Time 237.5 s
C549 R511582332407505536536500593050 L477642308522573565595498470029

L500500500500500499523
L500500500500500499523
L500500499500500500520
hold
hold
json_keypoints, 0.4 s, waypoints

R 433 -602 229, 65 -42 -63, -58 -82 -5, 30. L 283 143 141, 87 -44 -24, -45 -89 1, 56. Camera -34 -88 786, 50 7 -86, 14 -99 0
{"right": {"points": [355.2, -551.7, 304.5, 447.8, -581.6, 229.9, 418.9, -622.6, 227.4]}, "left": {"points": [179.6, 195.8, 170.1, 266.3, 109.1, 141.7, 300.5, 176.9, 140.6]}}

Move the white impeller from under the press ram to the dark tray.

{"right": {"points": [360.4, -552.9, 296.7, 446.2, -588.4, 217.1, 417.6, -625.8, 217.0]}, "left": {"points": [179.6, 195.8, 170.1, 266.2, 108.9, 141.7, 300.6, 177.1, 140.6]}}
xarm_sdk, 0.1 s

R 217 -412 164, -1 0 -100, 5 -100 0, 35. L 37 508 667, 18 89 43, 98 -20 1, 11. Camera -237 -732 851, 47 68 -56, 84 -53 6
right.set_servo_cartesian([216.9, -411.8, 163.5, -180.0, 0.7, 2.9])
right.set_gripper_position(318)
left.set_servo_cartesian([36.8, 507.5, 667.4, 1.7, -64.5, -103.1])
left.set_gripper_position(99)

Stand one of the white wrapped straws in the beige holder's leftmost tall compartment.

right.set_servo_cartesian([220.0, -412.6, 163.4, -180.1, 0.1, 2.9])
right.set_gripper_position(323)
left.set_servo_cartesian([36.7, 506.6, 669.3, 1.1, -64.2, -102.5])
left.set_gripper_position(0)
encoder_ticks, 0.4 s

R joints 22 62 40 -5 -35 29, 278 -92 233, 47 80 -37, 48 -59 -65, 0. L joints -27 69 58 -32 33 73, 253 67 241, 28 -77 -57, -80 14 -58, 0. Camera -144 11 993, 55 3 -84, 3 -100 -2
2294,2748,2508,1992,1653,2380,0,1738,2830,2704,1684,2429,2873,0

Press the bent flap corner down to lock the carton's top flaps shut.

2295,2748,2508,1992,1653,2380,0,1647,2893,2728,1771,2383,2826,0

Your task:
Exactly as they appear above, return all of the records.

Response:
Time 237.5 s
C549 R511582332407505536536500593050 L477642308522573565595498470029

L500500500500500499523
L500500500500500499523
L500500499500500500520
hold
hold
json_keypoints, 0.4 s, waypoints

R 433 -602 229, 65 -42 -63, -58 -82 -5, 30. L 283 143 141, 87 -44 -24, -45 -89 1, 56. Camera -34 -88 786, 50 7 -86, 14 -99 0
{"right": {"points": [355.2, -551.7, 304.5, 447.8, -581.6, 229.9, 418.9, -622.6, 227.4]}, "left": {"points": [179.6, 195.8, 170.1, 266.3, 109.1, 141.7, 300.5, 176.9, 140.6]}}

Move the white impeller from under the press ram to the dark tray.

{"right": {"points": [360.4, -552.9, 296.7, 446.2, -588.4, 217.1, 417.6, -625.8, 217.0]}, "left": {"points": [179.6, 195.8, 170.1, 266.2, 108.9, 141.7, 300.6, 177.1, 140.6]}}
xarm_sdk, 0.1 s

R 217 -412 164, -1 0 -100, 5 -100 0, 35. L 37 508 667, 18 89 43, 98 -20 1, 11. Camera -237 -732 851, 47 68 -56, 84 -53 6
right.set_servo_cartesian([216.9, -411.8, 163.5, -180.0, 0.7, 2.9])
right.set_gripper_position(318)
left.set_servo_cartesian([36.8, 507.5, 667.4, 1.7, -64.5, -103.1])
left.set_gripper_position(99)

Stand one of the white wrapped straws in the beige holder's leftmost tall compartment.

right.set_servo_cartesian([220.0, -412.6, 163.4, -180.1, 0.1, 2.9])
right.set_gripper_position(323)
left.set_servo_cartesian([36.7, 506.6, 669.3, 1.1, -64.2, -102.5])
left.set_gripper_position(0)
encoder_ticks, 0.4 s

R joints 22 62 40 -5 -35 29, 278 -92 233, 47 80 -37, 48 -59 -65, 0. L joints -27 69 58 -32 33 73, 253 67 241, 28 -77 -57, -80 14 -58, 0. Camera -144 11 993, 55 3 -84, 3 -100 -2
2294,2748,2508,1992,1653,2380,0,1738,2830,2704,1684,2429,2873,0

Press the bent flap corner down to lock the carton's top flaps shut.

2295,2748,2508,1992,1653,2380,0,1647,2893,2728,1771,2383,2826,0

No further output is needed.